Самые первые предметы, уцелевшие на ветхой картине давно прошедшего, картине, сильно полинявшей в иных местах от времени и потока шестидесятых годов, предметы и образы, которые еще носятся в моей памяти, — кормилица, маленькая сестрица и мать; тогда они не имели для меня никакого определенного значенья и были только безымёнными образами. Кормилица представляется мне сначала каким-то таинственным, почти невидимым существом. Я помню себя лежащим ночью то в кроватке, то на руках матери и горько плачущим: с рыданием и воплями повторял я одно и то же слово, призывая кого-то, и кто-то являлся в сумраке слабоосвещенной комнаты, брал меня на руки, клал к груди… и мне становилось хорошо. Потом помню, что уже никто не являлся на мой крик и призывы, что мать, прижав меня к груди, напевая одни и те же слова успокоительной песни, бегала со мной по комнате до тех пор, пока я засыпал. Кормилица, страстно меня любившая, опять несколько раз является в моих воспоминаниях, иногда вдали, украдкой смотрящая на меня из-за других, иногда целующая мои руки, лицо и плачущая надо мною. Кормилица моя была господская крестьянка и жила за тридцать верст; она отправлялась из деревни пешком в субботу вечером и приходила в Уфу рано поутру в воскресенье; наглядевшись на меня и отдохнув, пешком же возвращалась в свою Касимовку, чтобы поспеть на барщину.

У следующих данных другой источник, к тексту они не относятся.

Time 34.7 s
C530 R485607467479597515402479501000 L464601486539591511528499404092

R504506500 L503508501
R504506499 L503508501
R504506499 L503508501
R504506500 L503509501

Помню, что она один раз приходила, а может быть, и приезжала как-нибудь, с моей молочной сестрой, здоровой и краснощекой девочкой.

Сестрицу я любил сначала больше всех игрушек, больше матери, и любовь эта выражалась беспрестанным желаньем ее видеть и чувством жалости: мне все казалось, что ей холодно, что сна голодна и что ей хочется кушать; я беспрестанно хотел одеть ее своим платьицем и кормить своим кушаньем; разумеется, мне этого не позволяли, и я плакал.

Постоянное присутствие матери сливается с каждым моим воспоминанием. Ее образ неразрывно соединяется с моим существованьем, и потому он мало выдается в отрывочных картинах первого времени моего детства, хотя постоянно участвует в них.